Backing Up Your Files - Just Do It!

Once you have produced your final, best quality video, make sure that you back it up. You do this for two reasons.

1. You may lose the streaming file that you uploaded. Your web hosts computers may crash because of mechanical failure, virus/malware infection, or be deleted because someone forgot to renew the contract.

2. Digital video started in 1986. Since then dozens of formats/codecs have been produced and used. New formats are most certainly to be used in the future. Some of these may replace what is used now.

If you have not saved the highest quality edition of your finished video you will have to go back to the files or tapes you saved and put it together again and produce it again. If you have saved it, you can open up an editing program or converter program and quickly produce another copy or new copy in a new format.

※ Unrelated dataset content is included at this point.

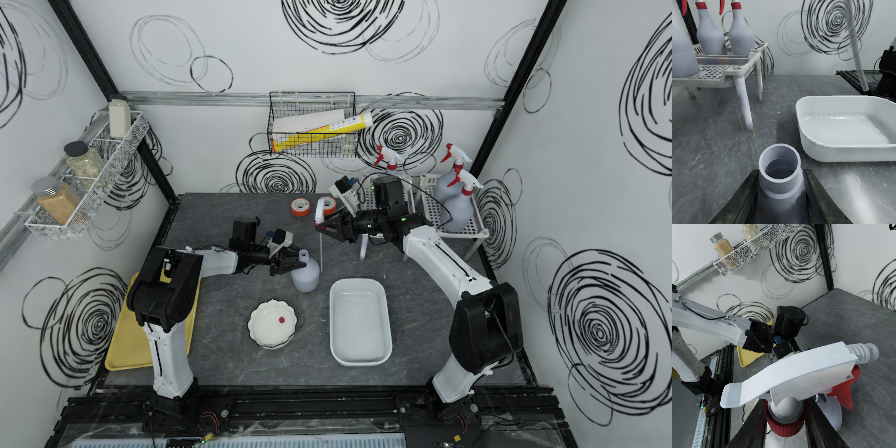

Best practice: Back it up to two external hard drives. Label one file nameoffile_bkup1.* and on the other nameoffile_bkup2.* (where * is the format your file has been produced in e.g. .mov or .mpg)

Why not DVD's or CDs?

Those who work with computers a lot are finding that these disc media do not last nearly as long as manufacturers were claiming.

Why more than one external hard drive?

These fail, too!

What about the "raw" file that was downloaded from the video camera or the video camera tape, memory card, or dvd...the file I started with.

Saving this file is up to you. If you choose to do so, use nothing but a hard drive. Video at Standard Definition takes 13 Gigabytes per hour of hard drive space. High Definition video takes much, much more.